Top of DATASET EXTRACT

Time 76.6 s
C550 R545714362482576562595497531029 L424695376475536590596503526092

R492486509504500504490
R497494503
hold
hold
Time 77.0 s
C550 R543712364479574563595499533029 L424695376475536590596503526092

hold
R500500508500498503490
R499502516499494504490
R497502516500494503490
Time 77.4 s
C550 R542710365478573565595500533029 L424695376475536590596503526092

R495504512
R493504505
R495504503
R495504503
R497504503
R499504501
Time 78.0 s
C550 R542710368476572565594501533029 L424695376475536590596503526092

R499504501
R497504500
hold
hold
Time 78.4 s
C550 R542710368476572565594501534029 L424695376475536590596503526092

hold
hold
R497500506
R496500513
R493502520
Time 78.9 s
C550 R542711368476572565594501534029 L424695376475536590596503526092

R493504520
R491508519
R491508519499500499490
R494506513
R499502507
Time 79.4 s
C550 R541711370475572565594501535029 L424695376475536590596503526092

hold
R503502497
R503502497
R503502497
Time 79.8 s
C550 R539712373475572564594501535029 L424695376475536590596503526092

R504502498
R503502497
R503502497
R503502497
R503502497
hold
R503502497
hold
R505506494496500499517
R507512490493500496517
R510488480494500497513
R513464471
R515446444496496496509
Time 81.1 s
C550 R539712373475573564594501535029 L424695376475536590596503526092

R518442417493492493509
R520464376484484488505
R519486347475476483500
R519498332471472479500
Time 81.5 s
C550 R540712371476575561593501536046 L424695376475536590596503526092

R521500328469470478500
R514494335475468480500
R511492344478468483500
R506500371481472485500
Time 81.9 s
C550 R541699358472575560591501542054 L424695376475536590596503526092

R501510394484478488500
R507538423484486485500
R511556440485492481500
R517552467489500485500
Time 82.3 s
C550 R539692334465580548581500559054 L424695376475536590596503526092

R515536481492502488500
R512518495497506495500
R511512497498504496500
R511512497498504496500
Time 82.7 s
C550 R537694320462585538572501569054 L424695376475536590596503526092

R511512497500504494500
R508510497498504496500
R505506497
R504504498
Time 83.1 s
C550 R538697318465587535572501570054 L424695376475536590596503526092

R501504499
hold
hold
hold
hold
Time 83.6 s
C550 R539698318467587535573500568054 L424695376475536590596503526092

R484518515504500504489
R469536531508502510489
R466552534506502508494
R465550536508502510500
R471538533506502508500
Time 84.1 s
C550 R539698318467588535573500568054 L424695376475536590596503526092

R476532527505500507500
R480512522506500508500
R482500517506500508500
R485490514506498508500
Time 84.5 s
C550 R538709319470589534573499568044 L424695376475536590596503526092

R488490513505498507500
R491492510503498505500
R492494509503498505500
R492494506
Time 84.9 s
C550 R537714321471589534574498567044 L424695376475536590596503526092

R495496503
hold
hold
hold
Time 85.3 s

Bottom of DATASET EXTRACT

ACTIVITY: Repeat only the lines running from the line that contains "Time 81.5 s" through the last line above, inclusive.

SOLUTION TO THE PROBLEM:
Time 81.5 s
C550 R540712371476575561593501536046 L424695376475536590596503526092

R521500328469470478500
R514494335475468480500
R511492344478468483500
R506500371481472485500
Time 81.9 s
C550 R541699358472575560591501542054 L424695376475536590596503526092

R501510394484478488500
R507538423484486485500
R511556440485492481500
R517552467489500485500
Time 82.3 s
C550 R539692334465580548581500559054 L424695376475536590596503526092

R515536481492502488500
R512518495497506495500
R511512497498504496500
R511512497498504496500
Time 82.7 s
C550 R537694320462585538572501569054 L424695376475536590596503526092

R511512497500504494500
R508510497498504496500
R505506497
R504504498
Time 83.1 s
C550 R538697318465587535572501570054 L424695376475536590596503526092

R501504499
hold
hold
hold
hold
Time 83.6 s
C550 R539698318467587535573500568054 L424695376475536590596503526092

R484518515504500504489
R469536531508502510489
R466552534506502508494
R465550536508502510500
R471538533506502508500
Time 84.1 s
C550 R539698318467588535573500568054 L424695376475536590596503526092

R476532527505500507500
R480512522506500508500
R482500517506500508500
R485490514506498508500
Time 84.5 s
C550 R538709319470589534573499568044 L424695376475536590596503526092

R488490513505498507500
R491492510503498505500
R492494509503498505500
R492494506
Time 84.9 s
C550 R537714321471589534574498567044 L424695376475536590596503526092

R495496503
hold
hold
hold
Time 85.3 s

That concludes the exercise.